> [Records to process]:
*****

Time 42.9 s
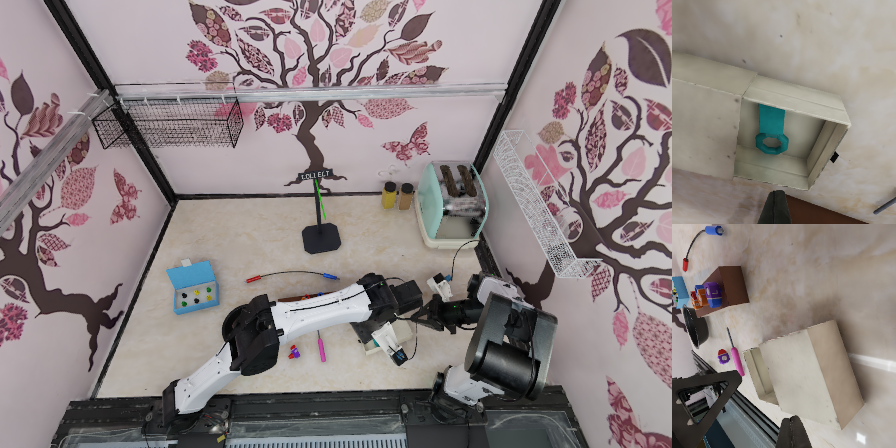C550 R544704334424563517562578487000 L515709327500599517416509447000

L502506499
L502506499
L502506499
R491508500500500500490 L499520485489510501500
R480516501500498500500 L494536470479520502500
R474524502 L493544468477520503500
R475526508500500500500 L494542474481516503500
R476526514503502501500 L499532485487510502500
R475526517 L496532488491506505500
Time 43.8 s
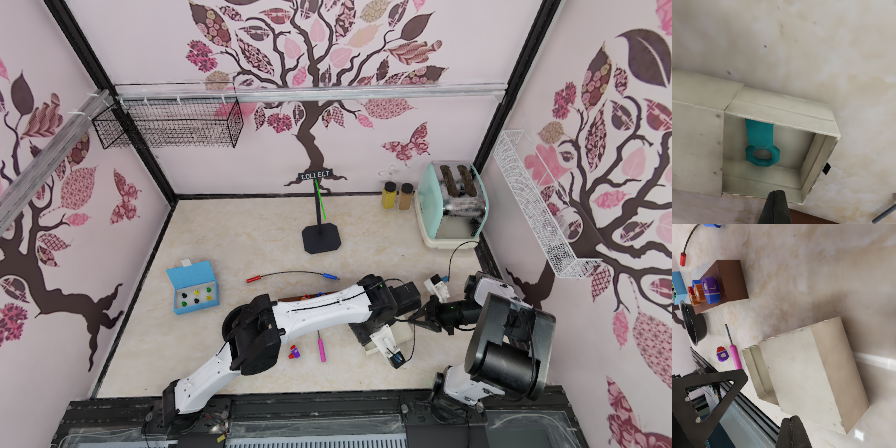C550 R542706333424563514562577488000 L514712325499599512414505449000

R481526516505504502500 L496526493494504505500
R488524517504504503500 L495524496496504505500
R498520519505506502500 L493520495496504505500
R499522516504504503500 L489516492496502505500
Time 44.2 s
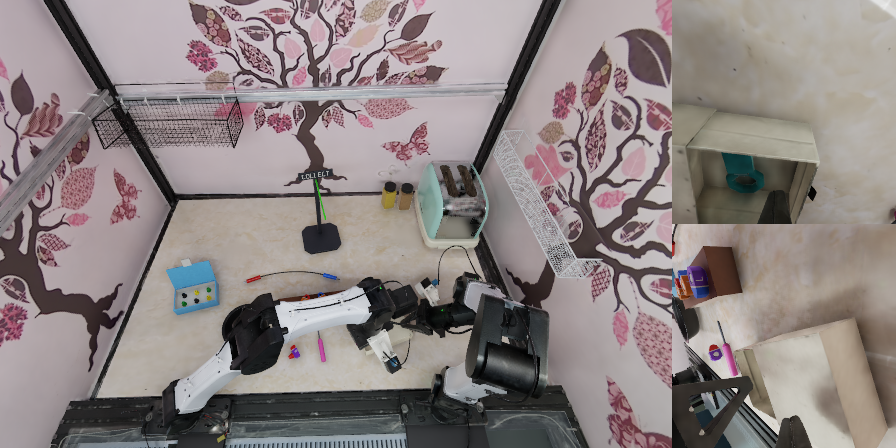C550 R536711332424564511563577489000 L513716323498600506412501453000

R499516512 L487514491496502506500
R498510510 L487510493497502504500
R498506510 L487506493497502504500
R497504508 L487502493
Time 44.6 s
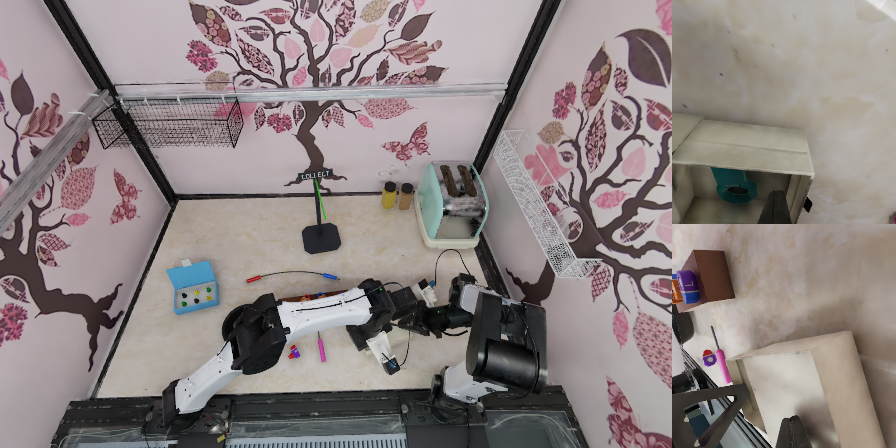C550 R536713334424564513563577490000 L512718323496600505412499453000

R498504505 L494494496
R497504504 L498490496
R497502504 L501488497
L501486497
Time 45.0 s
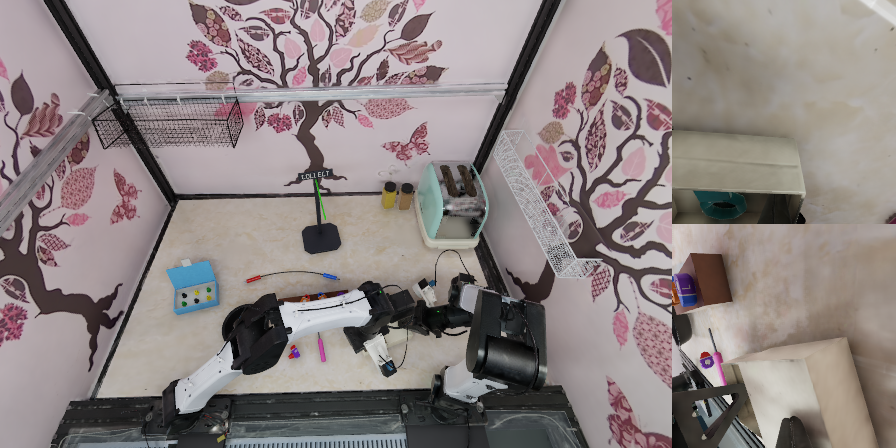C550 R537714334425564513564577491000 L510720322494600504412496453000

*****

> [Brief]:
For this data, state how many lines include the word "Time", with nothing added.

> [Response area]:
5